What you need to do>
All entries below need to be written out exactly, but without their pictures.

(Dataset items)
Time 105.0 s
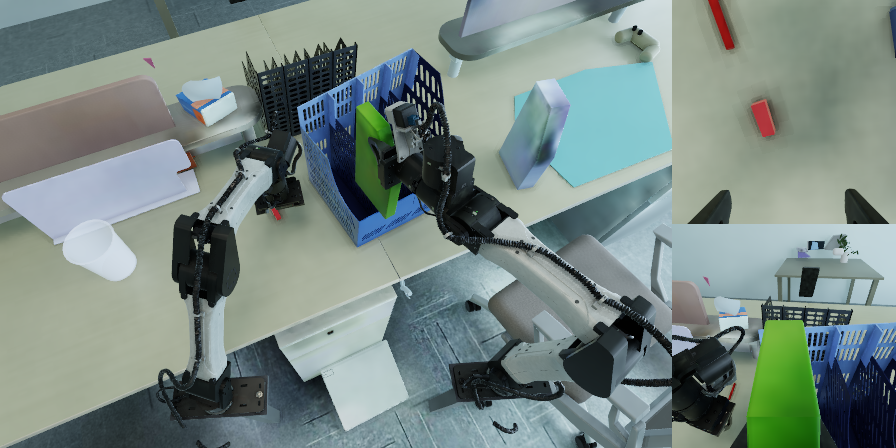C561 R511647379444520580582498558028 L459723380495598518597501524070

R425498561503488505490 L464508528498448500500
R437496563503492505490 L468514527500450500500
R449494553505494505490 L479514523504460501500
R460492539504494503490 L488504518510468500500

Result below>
Time 105.0 s
C561 R511647379444520580582498558028 L459723380495598518597501524070

R425498561503488505490 L464508528498448500500
R437496563503492505490 L468514527500450500500
R449494553505494505490 L479514523504460501500
R460492539504494503490 L488504518510468500500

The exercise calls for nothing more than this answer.